All of these things we have to explain to our children are natural things that happen. Your body is going to transition as you get older and as the environment changes and you're not going to start feeling well for whatever reason. But that's okay. But now this is how we solve for that. We have medicine that you can take to help heal your body right, aspirin. You'll get a fever every now and then. These are things you have to do to help out with that. There are some foods out there that will help with some illnesses that we encounter.

Speaker 1:

But, mom, it's up to you to explain that so your child doesn't be blindsided like, oh my God, why do I feel so bad, especially with young girls as they enter into puberty and they start their menstrual cycle? They're not going to know what's going on with their body and why they all of a sudden feel depressed and bloated and ugh. Right, I think we've all been there. But it's up to us, mom, to explain that. And who better, who better to explain that other than you? Because she's going to go through the same thing you went through when you started your menstrual cycle. She's going to go through that same exact process and that feeling. So you can't rely on schools to educate about this, because they're not going to know about the cramps and all of that that comes with it. But you can, and you can educate her on what you did to solve for your issues each time of the month, right? So let's start educating our children. Let's start being that mentor and being that example and owning that education. You don't have to have a four-year degree to educate your child about life, because a lot of it you have already experienced it and experiencing currently.
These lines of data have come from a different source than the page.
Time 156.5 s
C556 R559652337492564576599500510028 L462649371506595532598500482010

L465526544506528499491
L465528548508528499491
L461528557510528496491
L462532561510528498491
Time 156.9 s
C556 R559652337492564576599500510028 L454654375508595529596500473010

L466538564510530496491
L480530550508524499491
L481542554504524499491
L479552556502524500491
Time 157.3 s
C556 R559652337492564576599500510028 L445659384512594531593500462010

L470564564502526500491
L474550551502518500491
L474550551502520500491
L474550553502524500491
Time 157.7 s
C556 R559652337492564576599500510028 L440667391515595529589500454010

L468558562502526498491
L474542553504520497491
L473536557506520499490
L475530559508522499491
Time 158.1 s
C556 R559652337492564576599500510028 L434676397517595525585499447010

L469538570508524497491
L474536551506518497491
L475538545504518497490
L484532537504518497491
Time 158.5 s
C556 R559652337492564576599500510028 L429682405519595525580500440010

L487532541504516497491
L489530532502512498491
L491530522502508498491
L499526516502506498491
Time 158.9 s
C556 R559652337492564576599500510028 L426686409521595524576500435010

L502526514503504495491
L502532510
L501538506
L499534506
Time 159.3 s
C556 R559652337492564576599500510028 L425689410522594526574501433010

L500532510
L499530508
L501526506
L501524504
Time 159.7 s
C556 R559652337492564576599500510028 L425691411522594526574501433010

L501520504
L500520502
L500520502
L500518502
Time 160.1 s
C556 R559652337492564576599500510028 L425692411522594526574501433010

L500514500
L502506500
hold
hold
You're still going through some things.

Speaker 1:

But, moms, I challenge you, I challenge you take this time and talk to your child or your children about illness, not just physical illness, but mental illness, because I guarantee you they are going to encounter somebody that has mental illness and they're not going to understand what is happening and why this person is acting so different from the rest of the people. They may have something that's going on, they may be dealing with depression, they may be bipolar. There's an abundant of things that can fall under mental illness. So I challenge you do your research, do your research and have that conversation with them, especially if they're school-aged children, because they are interacting with so many other people, so many other kids out there that may be suffering from some form of mental illness, and how they prepare for it. And how do they interact with these people? And talking about them doesn't help anything, right? So learn what it is and how you address it, and maybe you don't need to address it, maybe you just need to understand what that person is going through.

Speaker 1:

Yeah, all right, ladies, I am done for the day. I surely hope you had a wonderful Mother's Day and I wish you all the best. Please take time to spend with your children. And again, this is the Mom to Mentor podcast, formerly known as Single Moms United. Same concept we're educating, we're motivating and we are encouraging all young single moms. And if you enjoyed this episode, please, please and please Now I don't beg, but I'm begging today Tell another single mom, encourage another single mom. Have a good day, ladies, take care.